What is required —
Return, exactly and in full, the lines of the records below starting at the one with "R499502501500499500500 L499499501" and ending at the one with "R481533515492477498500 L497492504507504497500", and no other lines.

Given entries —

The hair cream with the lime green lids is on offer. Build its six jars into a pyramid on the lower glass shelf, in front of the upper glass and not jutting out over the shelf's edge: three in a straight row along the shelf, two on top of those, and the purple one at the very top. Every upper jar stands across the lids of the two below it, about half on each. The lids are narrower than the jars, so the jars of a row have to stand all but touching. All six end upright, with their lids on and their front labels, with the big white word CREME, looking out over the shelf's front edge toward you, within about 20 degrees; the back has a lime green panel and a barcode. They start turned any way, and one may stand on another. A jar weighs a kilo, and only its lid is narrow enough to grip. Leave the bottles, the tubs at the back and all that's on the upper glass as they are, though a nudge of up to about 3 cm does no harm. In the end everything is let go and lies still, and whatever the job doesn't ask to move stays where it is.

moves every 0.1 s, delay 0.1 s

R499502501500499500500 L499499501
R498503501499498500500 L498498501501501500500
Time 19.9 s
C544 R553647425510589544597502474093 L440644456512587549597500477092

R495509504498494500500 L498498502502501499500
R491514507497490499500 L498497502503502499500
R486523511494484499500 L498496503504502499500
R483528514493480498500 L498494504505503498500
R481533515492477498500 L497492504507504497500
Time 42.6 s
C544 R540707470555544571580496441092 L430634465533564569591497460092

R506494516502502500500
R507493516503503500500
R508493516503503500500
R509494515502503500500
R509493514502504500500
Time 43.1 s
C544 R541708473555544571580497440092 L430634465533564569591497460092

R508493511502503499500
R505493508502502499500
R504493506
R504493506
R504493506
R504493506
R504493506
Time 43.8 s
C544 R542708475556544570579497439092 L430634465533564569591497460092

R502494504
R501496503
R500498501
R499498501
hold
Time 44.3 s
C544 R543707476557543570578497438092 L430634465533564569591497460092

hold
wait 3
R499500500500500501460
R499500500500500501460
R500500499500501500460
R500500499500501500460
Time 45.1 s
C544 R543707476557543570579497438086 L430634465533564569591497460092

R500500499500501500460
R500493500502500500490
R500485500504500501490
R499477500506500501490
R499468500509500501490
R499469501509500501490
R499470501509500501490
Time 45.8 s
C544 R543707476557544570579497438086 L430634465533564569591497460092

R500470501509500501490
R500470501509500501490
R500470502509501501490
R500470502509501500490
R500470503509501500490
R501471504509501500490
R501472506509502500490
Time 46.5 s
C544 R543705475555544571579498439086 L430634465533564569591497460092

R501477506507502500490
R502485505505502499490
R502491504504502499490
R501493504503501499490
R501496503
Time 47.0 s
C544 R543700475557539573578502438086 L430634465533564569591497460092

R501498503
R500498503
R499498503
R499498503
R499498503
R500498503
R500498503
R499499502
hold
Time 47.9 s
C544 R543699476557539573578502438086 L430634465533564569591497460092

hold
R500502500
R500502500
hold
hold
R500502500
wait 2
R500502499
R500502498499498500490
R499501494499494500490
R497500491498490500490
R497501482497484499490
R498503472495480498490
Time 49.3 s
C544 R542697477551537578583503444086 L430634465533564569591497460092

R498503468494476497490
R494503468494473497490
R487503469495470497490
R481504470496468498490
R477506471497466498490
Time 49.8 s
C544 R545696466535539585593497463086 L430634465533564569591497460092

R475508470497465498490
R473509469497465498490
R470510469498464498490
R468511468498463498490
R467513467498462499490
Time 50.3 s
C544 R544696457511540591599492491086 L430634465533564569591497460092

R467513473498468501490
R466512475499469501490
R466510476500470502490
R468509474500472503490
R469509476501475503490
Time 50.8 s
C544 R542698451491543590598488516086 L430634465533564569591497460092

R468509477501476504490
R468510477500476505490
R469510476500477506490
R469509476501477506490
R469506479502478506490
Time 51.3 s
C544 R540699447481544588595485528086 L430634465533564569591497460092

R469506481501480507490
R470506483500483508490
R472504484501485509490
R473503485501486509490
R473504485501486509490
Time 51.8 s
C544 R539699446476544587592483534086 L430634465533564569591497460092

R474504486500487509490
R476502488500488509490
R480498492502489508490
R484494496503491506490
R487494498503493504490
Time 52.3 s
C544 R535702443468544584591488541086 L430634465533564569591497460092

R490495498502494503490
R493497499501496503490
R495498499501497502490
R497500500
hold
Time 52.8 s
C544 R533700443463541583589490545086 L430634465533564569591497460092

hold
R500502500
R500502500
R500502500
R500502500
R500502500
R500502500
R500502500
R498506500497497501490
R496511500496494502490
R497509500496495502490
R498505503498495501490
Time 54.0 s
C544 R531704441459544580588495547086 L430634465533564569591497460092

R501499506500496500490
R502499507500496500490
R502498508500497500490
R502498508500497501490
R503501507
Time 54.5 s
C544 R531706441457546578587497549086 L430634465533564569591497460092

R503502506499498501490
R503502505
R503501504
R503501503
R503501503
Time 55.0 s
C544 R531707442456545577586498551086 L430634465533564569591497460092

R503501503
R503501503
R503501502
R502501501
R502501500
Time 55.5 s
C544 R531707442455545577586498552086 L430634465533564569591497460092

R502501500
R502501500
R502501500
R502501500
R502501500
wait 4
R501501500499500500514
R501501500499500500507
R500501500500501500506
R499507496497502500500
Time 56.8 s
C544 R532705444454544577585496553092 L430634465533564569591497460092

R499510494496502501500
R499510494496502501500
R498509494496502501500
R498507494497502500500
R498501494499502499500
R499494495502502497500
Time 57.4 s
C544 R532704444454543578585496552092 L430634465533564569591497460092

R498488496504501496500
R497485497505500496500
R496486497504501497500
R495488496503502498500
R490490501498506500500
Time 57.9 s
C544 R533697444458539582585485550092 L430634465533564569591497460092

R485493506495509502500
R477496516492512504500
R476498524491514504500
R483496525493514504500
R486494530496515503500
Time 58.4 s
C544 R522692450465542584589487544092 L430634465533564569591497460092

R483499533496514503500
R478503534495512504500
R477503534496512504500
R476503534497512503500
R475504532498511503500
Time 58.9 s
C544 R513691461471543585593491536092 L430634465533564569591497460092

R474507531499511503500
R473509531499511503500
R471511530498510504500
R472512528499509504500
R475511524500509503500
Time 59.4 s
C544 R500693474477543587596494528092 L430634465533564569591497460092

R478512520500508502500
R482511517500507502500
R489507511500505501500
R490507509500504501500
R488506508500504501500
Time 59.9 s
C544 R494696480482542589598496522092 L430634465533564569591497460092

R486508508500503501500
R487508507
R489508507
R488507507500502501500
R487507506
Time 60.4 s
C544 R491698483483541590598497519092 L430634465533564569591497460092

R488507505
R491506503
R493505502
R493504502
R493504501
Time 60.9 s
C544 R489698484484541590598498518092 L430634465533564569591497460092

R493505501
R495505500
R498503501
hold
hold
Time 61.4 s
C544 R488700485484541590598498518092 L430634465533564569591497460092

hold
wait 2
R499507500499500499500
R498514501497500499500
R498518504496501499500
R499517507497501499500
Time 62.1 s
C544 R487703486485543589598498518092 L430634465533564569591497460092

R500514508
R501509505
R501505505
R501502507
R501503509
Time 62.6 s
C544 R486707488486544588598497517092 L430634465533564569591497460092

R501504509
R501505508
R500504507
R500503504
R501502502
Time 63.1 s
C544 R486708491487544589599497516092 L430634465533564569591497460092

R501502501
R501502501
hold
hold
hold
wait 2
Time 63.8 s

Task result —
R499502501500499500500 L499499501
R498503501499498500500 L498498501501501500500
Time 19.9 s
C544 R553647425510589544597502474093 L440644456512587549597500477092

R495509504498494500500 L498498502502501499500
R491514507497490499500 L498497502503502499500
R486523511494484499500 L498496503504502499500
R483528514493480498500 L498494504505503498500
R481533515492477498500 L497492504507504497500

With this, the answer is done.